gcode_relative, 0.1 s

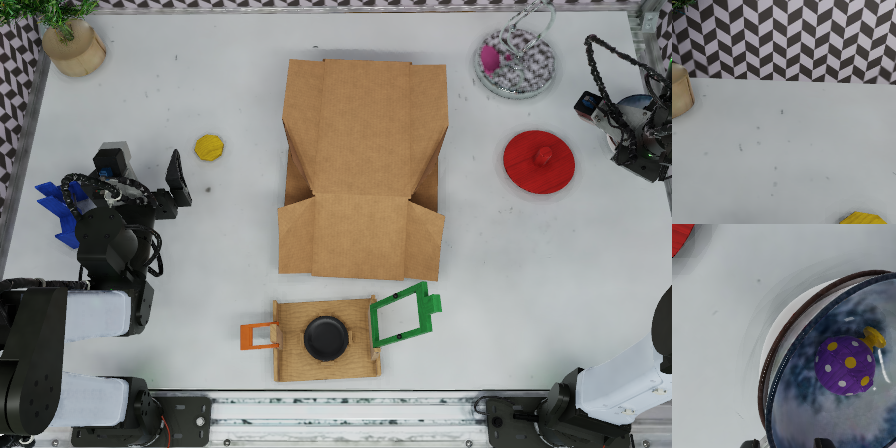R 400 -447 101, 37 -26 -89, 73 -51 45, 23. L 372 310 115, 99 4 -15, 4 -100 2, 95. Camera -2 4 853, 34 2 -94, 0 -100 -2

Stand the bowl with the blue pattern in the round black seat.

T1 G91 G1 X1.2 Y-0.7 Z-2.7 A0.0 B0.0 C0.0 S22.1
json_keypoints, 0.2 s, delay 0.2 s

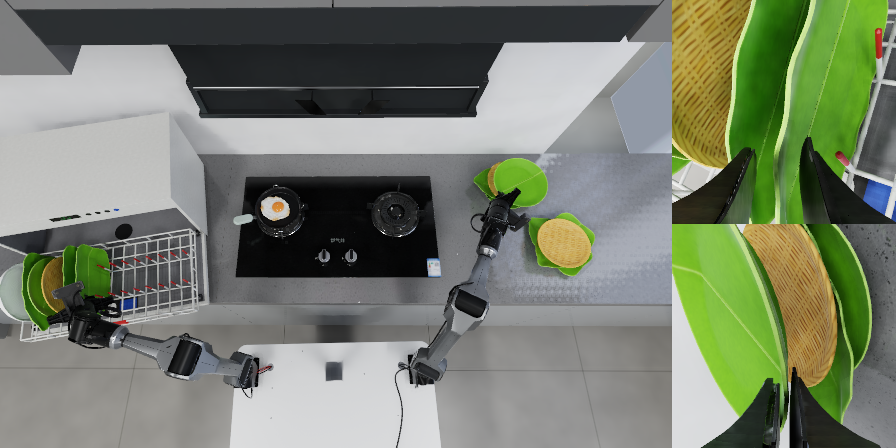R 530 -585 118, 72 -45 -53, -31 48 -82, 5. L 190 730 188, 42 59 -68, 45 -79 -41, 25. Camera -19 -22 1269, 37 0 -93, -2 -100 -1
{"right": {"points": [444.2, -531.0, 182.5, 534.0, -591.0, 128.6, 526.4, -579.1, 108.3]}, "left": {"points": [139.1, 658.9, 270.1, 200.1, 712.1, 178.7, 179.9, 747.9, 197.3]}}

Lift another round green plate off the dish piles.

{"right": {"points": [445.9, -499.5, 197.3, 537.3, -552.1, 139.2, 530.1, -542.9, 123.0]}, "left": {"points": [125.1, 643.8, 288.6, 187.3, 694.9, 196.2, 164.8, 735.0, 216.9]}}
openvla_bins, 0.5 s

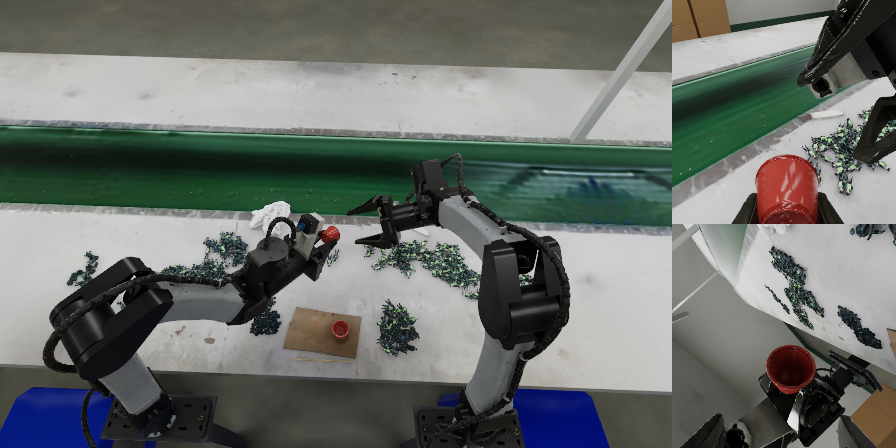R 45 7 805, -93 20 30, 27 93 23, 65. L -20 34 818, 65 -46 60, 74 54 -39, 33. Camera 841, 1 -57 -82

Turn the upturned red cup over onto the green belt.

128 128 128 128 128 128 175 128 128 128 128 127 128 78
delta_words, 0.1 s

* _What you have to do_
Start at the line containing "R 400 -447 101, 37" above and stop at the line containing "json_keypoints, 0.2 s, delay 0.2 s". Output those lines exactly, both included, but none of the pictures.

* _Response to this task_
R 400 -447 101, 37 -26 -89, 73 -51 45, 23. L 372 310 115, 99 4 -15, 4 -100 2, 95. Camera -2 4 853, 34 2 -94, 0 -100 -2

Stand the bowl with the blue pattern in the round black seat.

T1 G91 G1 X1.2 Y-0.7 Z-2.7 A0.0 B0.0 C0.0 S22.1
json_keypoints, 0.2 s, delay 0.2 s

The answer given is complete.